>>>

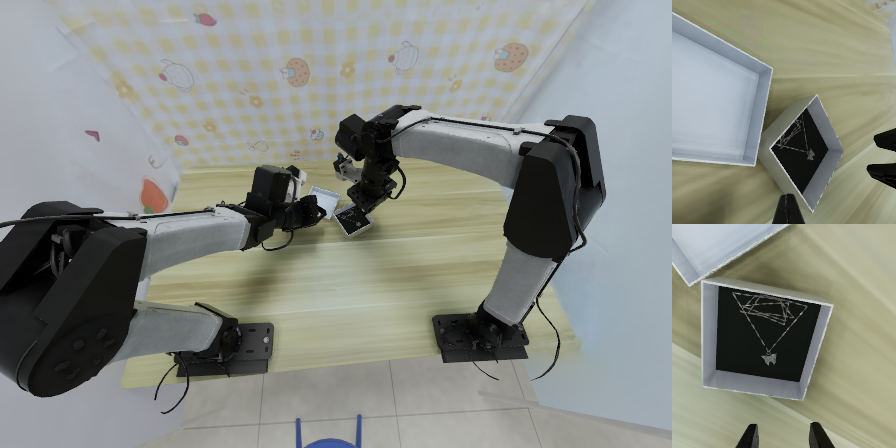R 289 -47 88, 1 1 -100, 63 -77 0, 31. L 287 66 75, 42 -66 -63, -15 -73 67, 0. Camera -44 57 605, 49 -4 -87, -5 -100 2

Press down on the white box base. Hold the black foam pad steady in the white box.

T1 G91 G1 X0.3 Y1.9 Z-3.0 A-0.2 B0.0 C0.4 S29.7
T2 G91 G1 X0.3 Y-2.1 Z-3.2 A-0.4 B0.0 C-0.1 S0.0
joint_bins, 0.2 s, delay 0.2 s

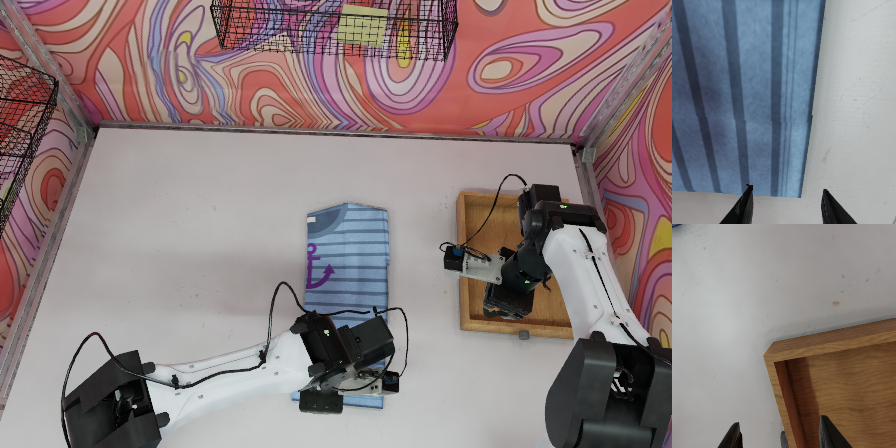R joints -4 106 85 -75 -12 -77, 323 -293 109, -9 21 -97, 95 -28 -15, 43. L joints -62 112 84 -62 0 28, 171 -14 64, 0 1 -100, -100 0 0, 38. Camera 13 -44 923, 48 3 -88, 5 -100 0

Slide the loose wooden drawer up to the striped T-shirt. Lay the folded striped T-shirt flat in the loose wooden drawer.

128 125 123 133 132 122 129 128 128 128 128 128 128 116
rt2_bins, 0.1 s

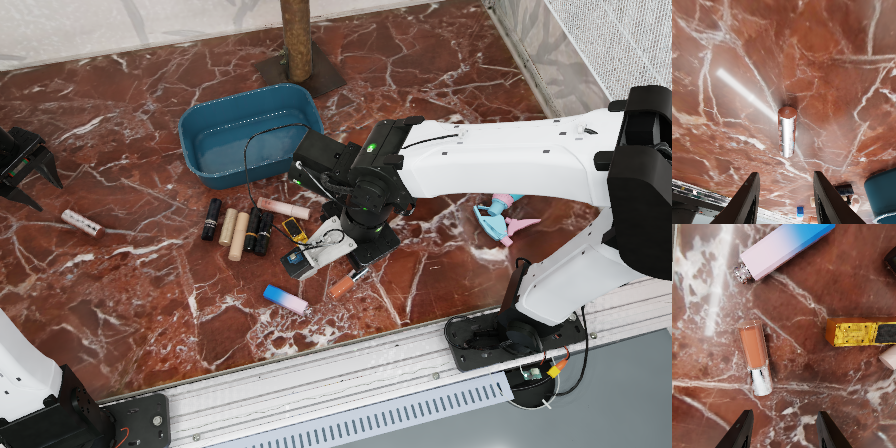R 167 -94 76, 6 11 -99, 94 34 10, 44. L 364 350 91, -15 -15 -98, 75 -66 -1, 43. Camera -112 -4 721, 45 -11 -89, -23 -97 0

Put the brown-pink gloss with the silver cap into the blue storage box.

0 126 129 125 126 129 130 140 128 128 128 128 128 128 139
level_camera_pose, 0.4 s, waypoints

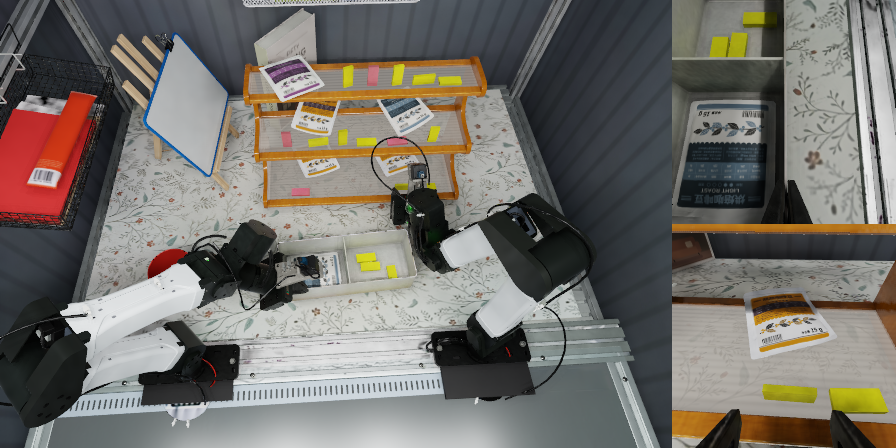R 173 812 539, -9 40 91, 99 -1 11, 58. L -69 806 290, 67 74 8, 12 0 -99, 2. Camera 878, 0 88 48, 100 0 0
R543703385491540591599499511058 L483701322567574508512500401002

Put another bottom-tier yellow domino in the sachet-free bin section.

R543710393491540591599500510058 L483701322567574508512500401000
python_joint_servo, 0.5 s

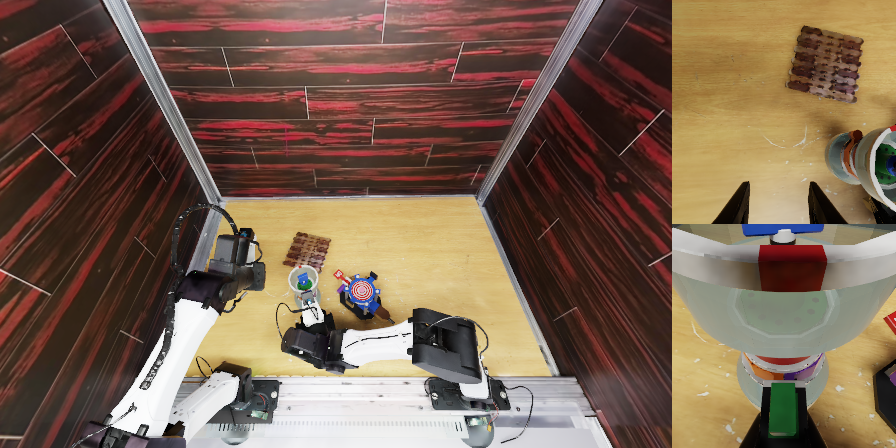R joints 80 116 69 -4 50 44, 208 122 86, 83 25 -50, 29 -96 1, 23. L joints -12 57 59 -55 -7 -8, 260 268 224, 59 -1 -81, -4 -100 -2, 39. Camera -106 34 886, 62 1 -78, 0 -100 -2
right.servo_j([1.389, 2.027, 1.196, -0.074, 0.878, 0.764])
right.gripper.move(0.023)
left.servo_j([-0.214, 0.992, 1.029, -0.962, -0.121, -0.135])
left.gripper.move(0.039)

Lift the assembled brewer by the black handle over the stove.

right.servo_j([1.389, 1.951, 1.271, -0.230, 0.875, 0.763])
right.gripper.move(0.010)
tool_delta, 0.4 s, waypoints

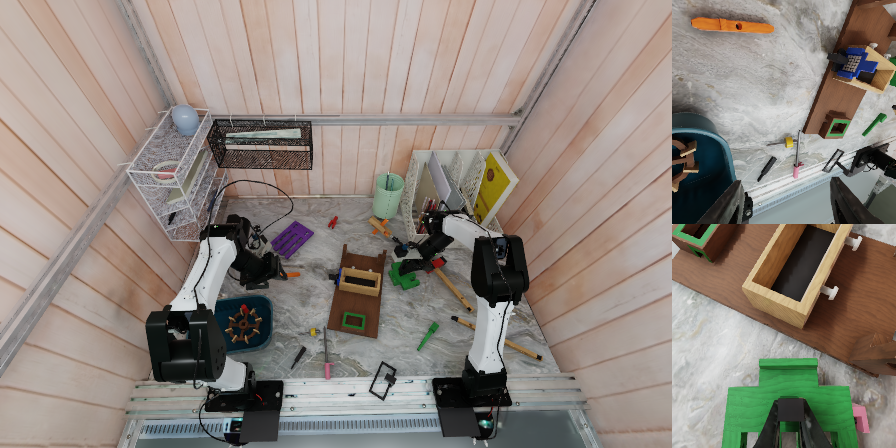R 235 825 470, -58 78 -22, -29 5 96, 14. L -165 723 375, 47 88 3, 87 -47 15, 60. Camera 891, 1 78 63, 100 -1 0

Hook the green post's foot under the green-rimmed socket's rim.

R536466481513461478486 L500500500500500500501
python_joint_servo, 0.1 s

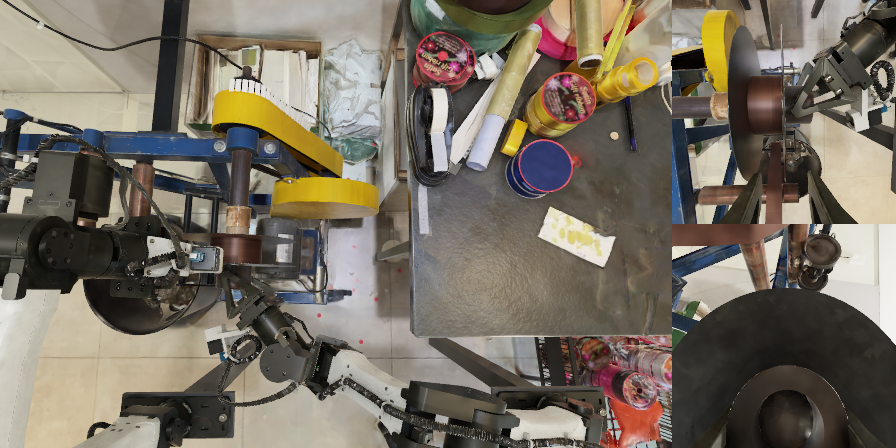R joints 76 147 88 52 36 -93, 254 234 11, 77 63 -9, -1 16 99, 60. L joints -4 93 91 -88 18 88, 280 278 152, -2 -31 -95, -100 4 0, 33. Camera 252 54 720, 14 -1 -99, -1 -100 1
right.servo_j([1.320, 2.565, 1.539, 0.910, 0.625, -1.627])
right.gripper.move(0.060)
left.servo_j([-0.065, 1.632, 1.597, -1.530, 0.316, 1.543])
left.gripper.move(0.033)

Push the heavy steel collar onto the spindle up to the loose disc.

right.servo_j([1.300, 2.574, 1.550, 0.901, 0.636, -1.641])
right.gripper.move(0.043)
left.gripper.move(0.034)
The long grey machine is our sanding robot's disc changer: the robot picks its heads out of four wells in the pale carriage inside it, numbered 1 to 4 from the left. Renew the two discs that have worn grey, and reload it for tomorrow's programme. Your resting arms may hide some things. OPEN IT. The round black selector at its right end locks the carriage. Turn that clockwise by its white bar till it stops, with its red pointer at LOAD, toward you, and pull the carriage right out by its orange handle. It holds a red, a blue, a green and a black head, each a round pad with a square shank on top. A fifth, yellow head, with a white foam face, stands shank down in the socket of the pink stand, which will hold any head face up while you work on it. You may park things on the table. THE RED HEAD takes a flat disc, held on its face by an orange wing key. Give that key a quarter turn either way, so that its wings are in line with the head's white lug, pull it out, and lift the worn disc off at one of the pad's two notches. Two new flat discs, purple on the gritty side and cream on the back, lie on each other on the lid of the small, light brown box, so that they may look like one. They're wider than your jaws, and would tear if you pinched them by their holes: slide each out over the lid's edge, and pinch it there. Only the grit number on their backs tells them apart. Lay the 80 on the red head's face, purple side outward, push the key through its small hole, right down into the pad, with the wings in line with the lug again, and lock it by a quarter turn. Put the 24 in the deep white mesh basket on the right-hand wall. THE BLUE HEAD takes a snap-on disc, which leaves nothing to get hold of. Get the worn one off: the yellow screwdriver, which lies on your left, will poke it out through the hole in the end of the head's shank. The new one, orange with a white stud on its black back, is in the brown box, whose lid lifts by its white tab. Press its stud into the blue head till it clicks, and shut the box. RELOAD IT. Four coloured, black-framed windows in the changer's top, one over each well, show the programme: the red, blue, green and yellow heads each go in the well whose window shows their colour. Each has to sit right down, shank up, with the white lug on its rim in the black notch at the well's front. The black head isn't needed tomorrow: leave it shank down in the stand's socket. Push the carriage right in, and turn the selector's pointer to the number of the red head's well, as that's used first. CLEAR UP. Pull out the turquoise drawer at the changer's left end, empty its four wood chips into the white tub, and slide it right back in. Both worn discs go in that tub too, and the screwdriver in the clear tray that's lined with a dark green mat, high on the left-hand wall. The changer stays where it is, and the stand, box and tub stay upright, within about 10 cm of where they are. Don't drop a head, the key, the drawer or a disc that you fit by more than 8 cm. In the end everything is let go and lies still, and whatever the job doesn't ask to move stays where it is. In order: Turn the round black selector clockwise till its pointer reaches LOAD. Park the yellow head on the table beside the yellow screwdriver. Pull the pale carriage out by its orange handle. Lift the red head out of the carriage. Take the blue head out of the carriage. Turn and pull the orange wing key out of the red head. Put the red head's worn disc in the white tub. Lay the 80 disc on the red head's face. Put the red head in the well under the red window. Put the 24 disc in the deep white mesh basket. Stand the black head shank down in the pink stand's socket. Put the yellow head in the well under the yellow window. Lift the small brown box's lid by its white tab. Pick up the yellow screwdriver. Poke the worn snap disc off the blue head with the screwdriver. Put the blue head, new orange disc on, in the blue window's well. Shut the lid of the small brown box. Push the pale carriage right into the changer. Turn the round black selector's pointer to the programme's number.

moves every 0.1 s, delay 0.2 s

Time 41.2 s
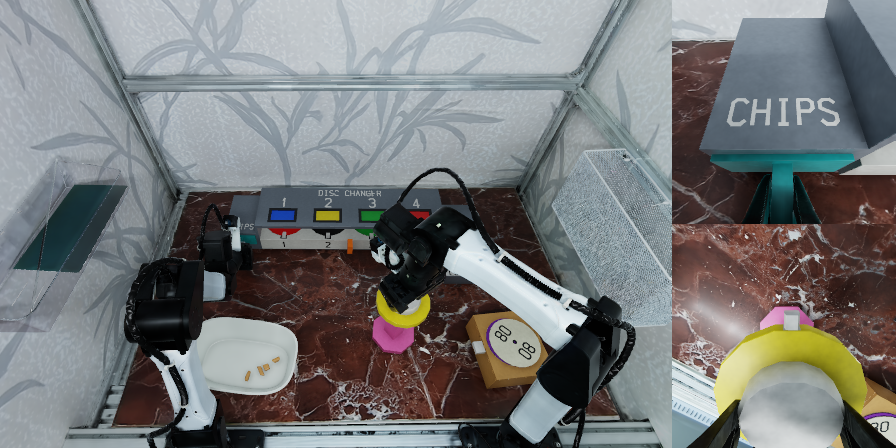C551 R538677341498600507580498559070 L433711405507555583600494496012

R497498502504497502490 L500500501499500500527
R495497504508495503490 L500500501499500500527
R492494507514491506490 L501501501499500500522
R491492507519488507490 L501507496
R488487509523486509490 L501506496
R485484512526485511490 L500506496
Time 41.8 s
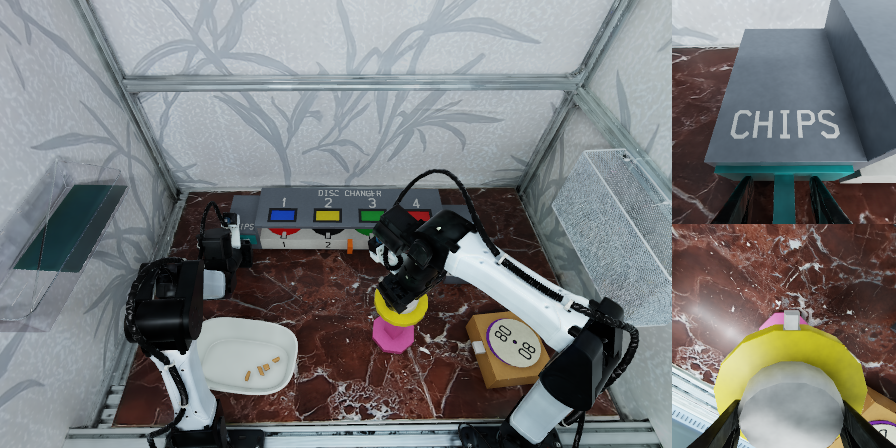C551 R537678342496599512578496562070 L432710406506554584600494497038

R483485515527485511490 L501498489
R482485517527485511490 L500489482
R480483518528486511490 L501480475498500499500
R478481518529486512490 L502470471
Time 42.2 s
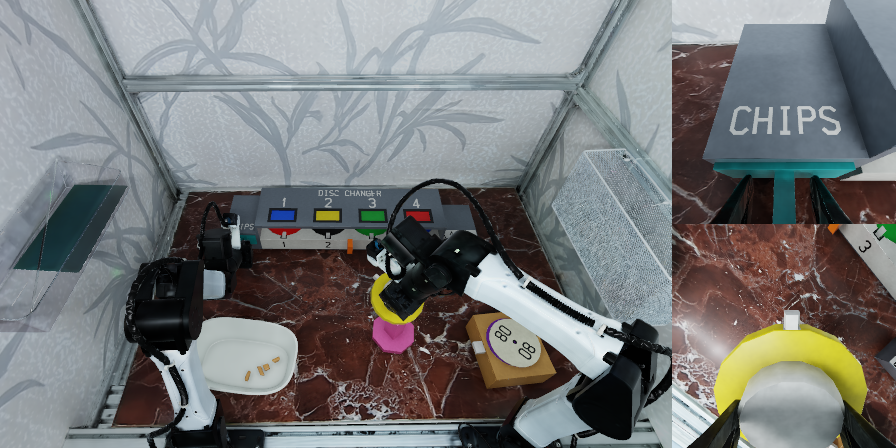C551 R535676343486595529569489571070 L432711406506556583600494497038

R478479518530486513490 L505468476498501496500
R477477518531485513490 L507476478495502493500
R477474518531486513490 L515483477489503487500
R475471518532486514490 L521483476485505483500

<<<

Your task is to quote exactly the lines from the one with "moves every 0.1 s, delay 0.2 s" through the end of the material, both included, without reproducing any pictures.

moves every 0.1 s, delay 0.2 s

Time 41.2 s
C551 R538677341498600507580498559070 L433711405507555583600494496012

R497498502504497502490 L500500501499500500527
R495497504508495503490 L500500501499500500527
R492494507514491506490 L501501501499500500522
R491492507519488507490 L501507496
R488487509523486509490 L501506496
R485484512526485511490 L500506496
Time 41.8 s
C551 R537678342496599512578496562070 L432710406506554584600494497038

R483485515527485511490 L501498489
R482485517527485511490 L500489482
R480483518528486511490 L501480475498500499500
R478481518529486512490 L502470471
Time 42.2 s
C551 R535676343486595529569489571070 L432711406506556583600494497038

R478479518530486513490 L505468476498501496500
R477477518531485513490 L507476478495502493500
R477474518531486513490 L515483477489503487500
R475471518532486514490 L521483476485505483500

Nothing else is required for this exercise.